Hausarzt schlägt Linke

Was die SPD-Linken nicht geschafft haben, hat jetzt der Hausarzt von Platzeck erreicht – ihn zum Rückritt zu veranlassen. Ärzte mögen zwar in Deutschland mehr denn je zu den Geringverdienern zu zählen, aber ihr politischer Einfluß scheint ungebrochen zu sein. Wobei die Götter in Weiß eigentlich wissen müssten, daß Gott gar kein Geld bekommt.

Kurt Beck tritt als Nachfolger an. Aus gesundheitlicher Sicht ist das für die angeschlagene SPD keine Besserung. Zwar ist es richtig, daß der Vorsitzende einer Partei den Ausschlag geben sollte. Das aber mit der Kraft seiner Argumente und nicht durch Körperfülle.
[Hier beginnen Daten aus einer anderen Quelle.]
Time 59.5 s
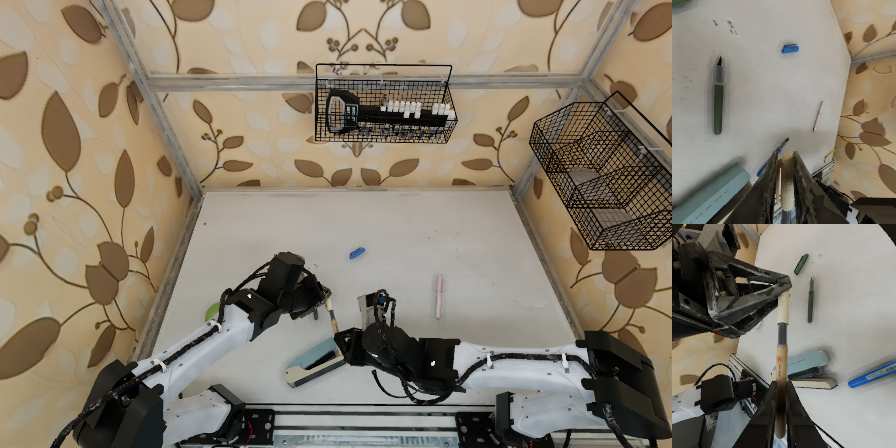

Der historisch bewanderte Bürger stellte sich angesichts der angekündigten Kanzlerkandidatur von Beck die bange die Frage, ob das Land künftig wieder von einem Dicken aus Rheinland-Pfalz regiert wird. So was kann auch der ärmsten Sau auf den Magen schlagen.

Aber die SPD ist halt, was sie is(s)t. Wenn sie sich mit Kurt Beck ins nächste Unglück stürzen will, sollte sie niemand daran hindern. Schließlich ist vom letzen Wahlergebnis aus betrachtet noch viel Luft nach unten hin. Herrn Beck sollte sich jedoch zwei Dinge zu Herzen nehmen: Bart ab und Speck weg. Letzteres vielleicht durch ausgiebige Fahrradtouren mit einem anderen ehemaligen SPD-Vorsitzenden und Ex-Bartträger. Zur Sicherheit aber bitte mit Helm!